Technical amendments in this Bill include changes to offence provisions that relate to titleholders, where the offence consists only of a physical element. These amendments provide that offences under these provisions are made provisions of strict liability, which removes the need to prove intent.

Given the geographically remote nature of offshore petroleum and greenhouse gas activities it is not possible for regulatory staff to be constantly monitoring titleholder activities, so they are reliant on accurate reporting by titleholders to inform them that directions and requirements in the Act have been complied with.

Where the offences relate to doing or not doing an act, proving the intent of a titleholder is very difficult. In these circumstances making the offences ones of strict liability is justified.

This application of strict liability is consistent with Government policy on the application of strict liability and is to provide a regulatory regime that is effective and enforceable.
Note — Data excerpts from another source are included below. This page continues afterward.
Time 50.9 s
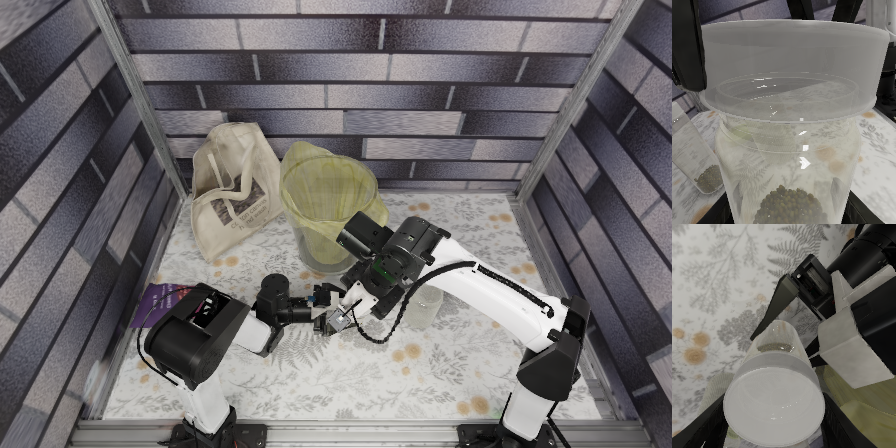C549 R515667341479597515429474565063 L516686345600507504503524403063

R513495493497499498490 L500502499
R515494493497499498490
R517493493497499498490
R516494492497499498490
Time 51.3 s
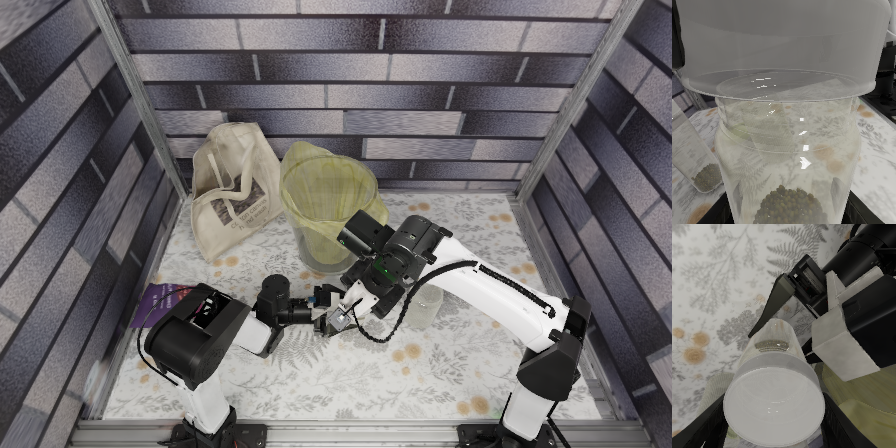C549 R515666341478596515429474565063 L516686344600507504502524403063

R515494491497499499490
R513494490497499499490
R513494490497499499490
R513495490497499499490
These amendments do not increase any penalties on titleholders, in fact in some instances removes imprisonment as a penalty and instead replaces with penalty units.

Further technical amendments in the Bill correct a referencing error and update the listed OHS laws set out in the Act to take into account recent changes to safety regulations.

In summary, through a range of measures including:

  • retaining some of the money raised through industry fees to fund the establishment of a National Offshore Petroleum Regulator;
  • strengthening the functions of NOPSA;
  • increasing the effectiveness of compliance through the application of strict liability to appropriate offences;
  • clarifying the application of titleholder provisions in the Act in relation to multiple titleholders; and
  • setting out that a titleholder’s duty of care under OHS provisions of the Act relates specifically to wells;
  • this Bill underscores the Government’s commitment to the maintenance and continuing improvement of a strong, effective framework for the regulation of offshore petroleum and greenhouse gas activities.


This bill amends the Offshore Petroleum and Greenhouse Gas Storage (Safety Levies) Act 2003 to provide transitional arrangements in relation to the phasing out of the pipeline safety management plan levy.

These arrangements provide time for the States and the Northern Territory to amend their jurisdictional regulations to reflect recent changes in this, the parent Act, and in Commonwealth regulations which have replaced the pipeline safety management plan levy with a safety case levy covering pipelines. These changes were applied to pipelines in both Commonwealth waters and designated coastal waters.

The amendments in this Bill specifically relate to the safety regime for pipelines in designated coastal waters. This amendment provides that from 1 January 2010, when amendments to this Act and related regulations came into force, until 31 December 2012 - that a pipeline safety management plan in force is treated, for the purposes of this Act, as if a safety case for the pipeline is in force. These amendments ensure that safety levies relating to pipelines in designated coastal waters can continue to be collected.

The amendments also include similar transitional amendments to reflect minor changes in relation to a safety case in designated coastal waters, understood to be within the meaning of regulations of a State or Northern Territory that have not yet been amended to reflect Commonwealth changes made on 1 January 2010.

Ordered that further consideration of the second reading of these bills be adjourned to the first sitting day of the next period of sittings, in accordance with standing order 111.

Ordered that the Healthcare Identifiers Bill 2010 and the Healthcare Identifiers (Consequential Amendments) Bill 2010 be listed on the Notice Paper as one order of the day and the Offshore Petroleum and Greenhouse Gas Storage Legislation Amendment (Miscellaneous Measures) Bill 2010 and the Offshore Petroleum and Greenhouse Gas Storage (Safety Levies) Amendment Bill 2010 as one order of the day.